I Want to Believe, but: Your Email Link Clicks Aren’t Real
Odds are your email reports are lying and telling you more people are clicking on links in your emails than they actually are.
Marketers have been noticing this trend throughout much of 2017 across multiple platforms like Marketo, HubSpot, SalesLoft and others. But why did this start happening—and what steps can you take to make sure you’re getting the most accurate data possible?
The first known instance of this trend started appearing in late spring/early summer 2013 with Barracuda’s email security platform analyzing incoming emails by checking where links resolved—in other words, where your go.email.com/encodedlink link actually lands when you click on it in an email. Barracuda targeted three main ways a URL in an email could be analyzed:
- Is the URL something that’s known to blacklists and should be blocked?
- Does the URL contain a domain that resolves to known spammers or other blacklisted content?

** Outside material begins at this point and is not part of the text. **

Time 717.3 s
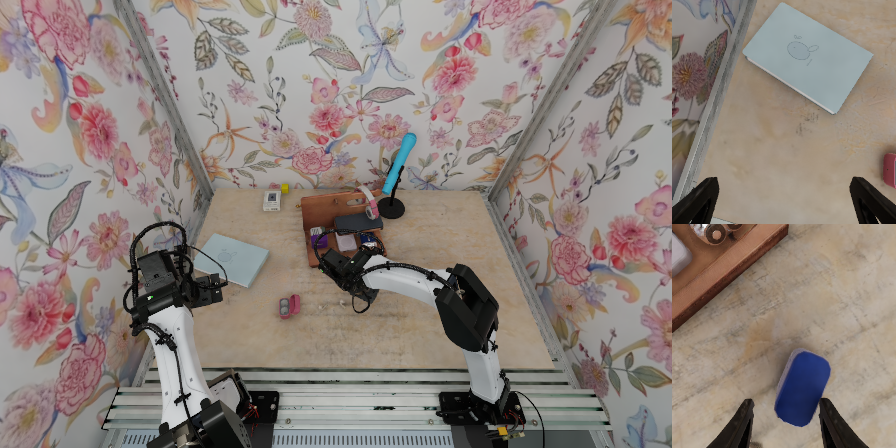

- Is the URL being hidden in a redirect to prevent anti-spam systems from realizing the final destination of the link?
The third concept had been a major issue in Internet security around the early 2010s. Spammers would use free shortener services (such as bit.ly) or put a redirecting URL in an email to obscure the actual link someone was being sent to. By following the link to its final destination, Barracuda’s software could figure out whether a link was safe or not.
Over the next several years, many other email service providers (ESPs) and anti-spam filtering systems implemented similar technologies to the point where it’s commonplace amongst most major email providers in 2018.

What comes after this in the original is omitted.